The one thing that helped me was i stopped saying that this could happen or that could happen and reduced it all into one question. Is this an opportunity? If yes then go for it.
The following 4 users say Thank You to ZapBrannigan for this post:
You are seeking an authoritative answer to a qualitative question. I share 5 ideas that might be valuable:
1. Go deeper with your analysis. Try using the Socratic method or try to teach your methods to another. This will help you clarify matters to yourself.
2. Develop resilience. Most successful entrepreneurs fail several times before finding success. Be willing to fail the method without failing yourself. Maybe you just need to tweak something.

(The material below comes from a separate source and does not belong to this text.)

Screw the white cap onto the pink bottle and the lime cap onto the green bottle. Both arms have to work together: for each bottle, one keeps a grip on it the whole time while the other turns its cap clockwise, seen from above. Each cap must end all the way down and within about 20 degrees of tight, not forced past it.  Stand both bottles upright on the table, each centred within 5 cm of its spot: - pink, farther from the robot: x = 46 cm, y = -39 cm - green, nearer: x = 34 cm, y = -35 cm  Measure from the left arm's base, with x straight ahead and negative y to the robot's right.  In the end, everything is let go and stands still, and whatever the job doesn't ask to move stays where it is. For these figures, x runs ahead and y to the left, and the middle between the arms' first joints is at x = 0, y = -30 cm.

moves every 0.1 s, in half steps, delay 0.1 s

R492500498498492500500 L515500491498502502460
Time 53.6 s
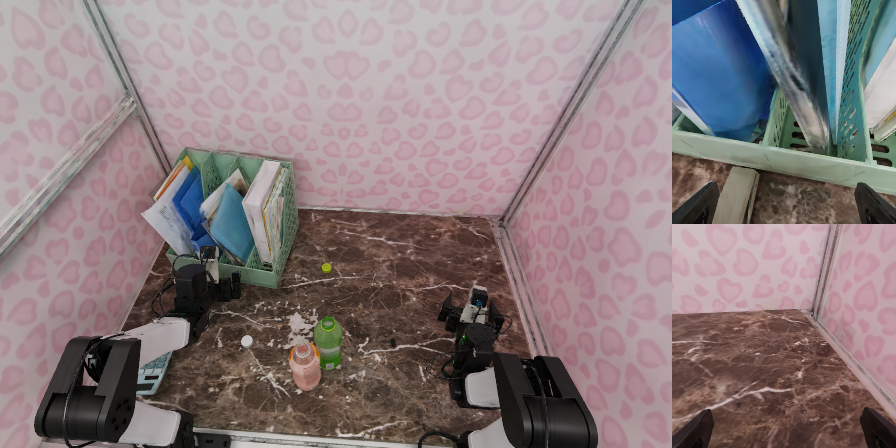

3. Learn from your mistakes, in a deeper way, and develop flexibility. Resilience without learning is not sufficient.
4. Focus on strengths, cultivate, and develop them.
5. Develop a routine and plan & Do a mental self-check before you trade.
Go to a casino and gamble, maybe with a few hundred bucks. At the start, you should be a little excited and nervous. It might be quarter slots for some, nickel slots for others, dollar machines for a few. It has to be enough to excite you at first.
Keep gambling non stop until the nervous excited feeling goes away and it gets boring and dull. Then, keep going for a few hours more until you are totally sick of it (or until you run out of your budgeted money).
You want it to become boring and routine, just like you want trading 1, 2 or 10 contracts to feel the same way.
Trading gets a lot easier once you lose that gambler's thrill. And quarter slots are a lot cheaper than losing that thrill in the markets.
The following 11 users say Thank You to kevinkdog for this post:
I don't disagree with ANY of what was said.. BUT it's the actual, in practice, "sticking to the plan" part that calls in the need for other so called "psych" aspects. I know and have read of many people who have had a "plan" and then suddenly find themselves in a trade that is not in their plan. What happened? One of the many mental twists that humans are capable of happened. Mark Douglas talks about many of them that traders fall for. Not newbies, not stupid people... but people who have studied markets and traded for quite a while. Thinking Fast and Slow is another book that talks about the basics of the human brain and how we make decisions (good and bad)... and what can happen to make it look like we are "changing our mind" only to pound the desk later asking, WTF was I thinking?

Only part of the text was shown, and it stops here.